Modeling gene regulatory networks (GRNs) is a key challenge when studying development and disease progression. These networks are dynamic with different (overlapping) sets of transcription factors activating genes at different points in time or developmental stages. Reconstructing the dynamics of these networks is a non-trivial task that requires the integration of datasets from different types of genome-wide assays.
Several methods were proposed for reconstructing GRNs (see the following reviews for a general overview: [1
]). These methods often combine expression and protein-DNA interaction data to recover the underlying networks. However, most methods to date focused on reconstructing static networks and the resulting models did not provide any temporal information. In this paper we focus on the reconstruction of dynamic GRNs using time-series expression data. Such data is prevalent for several species, mostly from microarray studies [4
] and more recently using RNA-Seq methods [6
While several studies measure time series expression data, the available protein-DNA interaction data is almost always static (either from sequence motifs or from ChIP-chip or ChIP-Seq experiments). This creates a major computational challenge when attempting to integrate these dynamic and static datasets.
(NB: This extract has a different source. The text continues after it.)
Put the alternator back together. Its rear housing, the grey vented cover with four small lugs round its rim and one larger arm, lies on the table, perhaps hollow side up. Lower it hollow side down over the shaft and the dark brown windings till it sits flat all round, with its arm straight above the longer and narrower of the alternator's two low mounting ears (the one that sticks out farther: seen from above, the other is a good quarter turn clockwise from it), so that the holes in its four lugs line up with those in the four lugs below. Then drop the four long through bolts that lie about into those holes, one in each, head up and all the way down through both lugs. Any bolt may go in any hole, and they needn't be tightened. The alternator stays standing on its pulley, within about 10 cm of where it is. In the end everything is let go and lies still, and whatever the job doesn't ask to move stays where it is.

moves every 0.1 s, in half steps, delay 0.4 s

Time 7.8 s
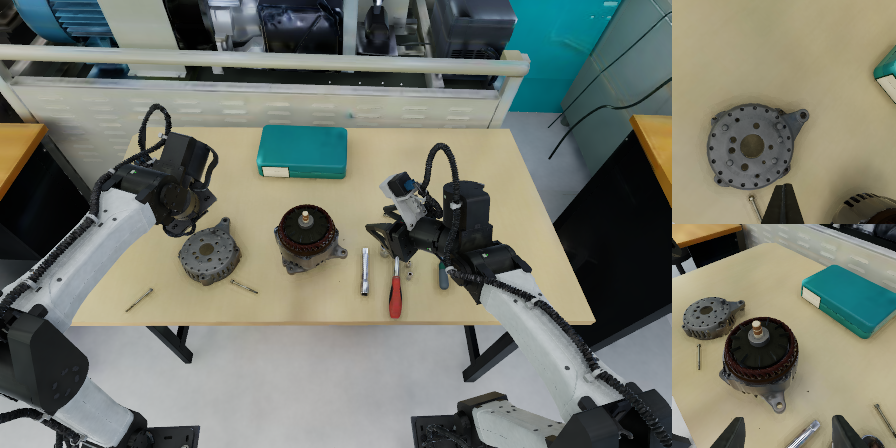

Several methods were suggested for clustering time series expression data [9
], or for constructing dynamic networks with regression-based techniques that rely on only the temporal expression data [12
]. While these approaches led to some success, as we show in Results, methods that can utilize both the temporal expression data and the static interaction data can improve upon the expression-only methods.
A number of methods have been suggested for addressing these issues, though most of them were targeted at specific input datasets and did not offer any software to support their general use. For example, [Luscombe et al. 13
] created a dynamic network by overlaying TFs regulating differentially expressed genes for different time points. [Lu et al. 14
] created a 2D visualization for different dynamic measurements, including time series expression, histone modification, and Pol2-occupancy data using the GATE software [15
] although no combined model is presented. Bromberg et al. measure TF activation as a time series and derive pathways that explain activated TFs by integrating subnetworks from PPI networks [16
]. Baugh et al. relies on the expression data of transcription factors to identify representatives regulating early development of C. elegans
A different way of formulating the problem is to decompose the gene expression data into TF activity and TF affinity values for each expressed gene as suggested by Network Component Analysis [18
]. From the matrix of TF affinity values one can construct a dynamic network with connections for each time point [19
]. There have been many extensions to this idea with different underlying mathematical models, including ordinary differential equations [20
] and Factor analysis [21
]. Note however that such regression-based methods do not really take time into account. If one randomly reorders the temporal columns (exchanging, for example the second time point with the fourth etc.) these models will still result in the same network.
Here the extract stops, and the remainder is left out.